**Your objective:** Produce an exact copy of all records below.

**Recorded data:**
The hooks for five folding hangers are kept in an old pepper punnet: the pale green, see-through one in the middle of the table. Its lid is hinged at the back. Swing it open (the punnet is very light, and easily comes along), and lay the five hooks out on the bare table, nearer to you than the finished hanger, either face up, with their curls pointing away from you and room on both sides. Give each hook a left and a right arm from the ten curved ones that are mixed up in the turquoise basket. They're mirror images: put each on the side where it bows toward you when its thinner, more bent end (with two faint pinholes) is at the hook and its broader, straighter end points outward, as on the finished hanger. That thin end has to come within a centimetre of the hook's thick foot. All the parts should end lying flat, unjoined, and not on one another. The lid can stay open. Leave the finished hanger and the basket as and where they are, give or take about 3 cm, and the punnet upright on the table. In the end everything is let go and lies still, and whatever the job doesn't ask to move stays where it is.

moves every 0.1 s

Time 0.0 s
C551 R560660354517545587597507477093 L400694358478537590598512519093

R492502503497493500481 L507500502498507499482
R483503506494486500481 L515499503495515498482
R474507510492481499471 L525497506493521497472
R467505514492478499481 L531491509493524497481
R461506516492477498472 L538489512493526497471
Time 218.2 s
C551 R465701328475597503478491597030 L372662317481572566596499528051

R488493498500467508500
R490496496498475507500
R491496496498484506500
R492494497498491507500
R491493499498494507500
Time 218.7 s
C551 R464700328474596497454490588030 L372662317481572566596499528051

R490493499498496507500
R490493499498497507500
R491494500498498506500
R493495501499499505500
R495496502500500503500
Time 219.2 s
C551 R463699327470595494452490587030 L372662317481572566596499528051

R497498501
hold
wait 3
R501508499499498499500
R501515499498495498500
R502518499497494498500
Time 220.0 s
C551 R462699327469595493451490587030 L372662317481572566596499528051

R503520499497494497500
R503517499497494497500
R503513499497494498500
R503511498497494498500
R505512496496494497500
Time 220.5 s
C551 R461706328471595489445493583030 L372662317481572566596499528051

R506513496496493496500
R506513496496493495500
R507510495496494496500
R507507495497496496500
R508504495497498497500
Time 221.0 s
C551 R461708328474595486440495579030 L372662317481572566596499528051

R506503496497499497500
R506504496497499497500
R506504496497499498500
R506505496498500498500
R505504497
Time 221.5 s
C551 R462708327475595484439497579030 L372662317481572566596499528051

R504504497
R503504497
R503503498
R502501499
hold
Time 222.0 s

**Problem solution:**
The hooks for five folding hangers are kept in an old pepper punnet: the pale green, see-through one in the middle of the table. Its lid is hinged at the back. Swing it open (the punnet is very light, and easily comes along), and lay the five hooks out on the bare table, nearer to you than the finished hanger, either face up, with their curls pointing away from you and room on both sides. Give each hook a left and a right arm from the ten curved ones that are mixed up in the turquoise basket. They're mirror images: put each on the side where it bows toward you when its thinner, more bent end (with two faint pinholes) is at the hook and its broader, straighter end points outward, as on the finished hanger. That thin end has to come within a centimetre of the hook's thick foot. All the parts should end lying flat, unjoined, and not on one another. The lid can stay open. Leave the finished hanger and the basket as and where they are, give or take about 3 cm, and the punnet upright on the table. In the end everything is let go and lies still, and whatever the job doesn't ask to move stays where it is.

moves every 0.1 s

Time 0.0 s
C551 R560660354517545587597507477093 L400694358478537590598512519093

R492502503497493500481 L507500502498507499482
R483503506494486500481 L515499503495515498482
R474507510492481499471 L525497506493521497472
R467505514492478499481 L531491509493524497481
R461506516492477498472 L538489512493526497471
Time 218.2 s
C551 R465701328475597503478491597030 L372662317481572566596499528051

R488493498500467508500
R490496496498475507500
R491496496498484506500
R492494497498491507500
R491493499498494507500
Time 218.7 s
C551 R464700328474596497454490588030 L372662317481572566596499528051

R490493499498496507500
R490493499498497507500
R491494500498498506500
R493495501499499505500
R495496502500500503500
Time 219.2 s
C551 R463699327470595494452490587030 L372662317481572566596499528051

R497498501
hold
wait 3
R501508499499498499500
R501515499498495498500
R502518499497494498500
Time 220.0 s
C551 R462699327469595493451490587030 L372662317481572566596499528051

R503520499497494497500
R503517499497494497500
R503513499497494498500
R503511498497494498500
R505512496496494497500
Time 220.5 s
C551 R461706328471595489445493583030 L372662317481572566596499528051

R506513496496493496500
R506513496496493495500
R507510495496494496500
R507507495497496496500
R508504495497498497500
Time 221.0 s
C551 R461708328474595486440495579030 L372662317481572566596499528051

R506503496497499497500
R506504496497499497500
R506504496497499498500
R506505496498500498500
R505504497
Time 221.5 s
C551 R462708327475595484439497579030 L372662317481572566596499528051

R504504497
R503504497
R503503498
R502501499
hold
Time 222.0 s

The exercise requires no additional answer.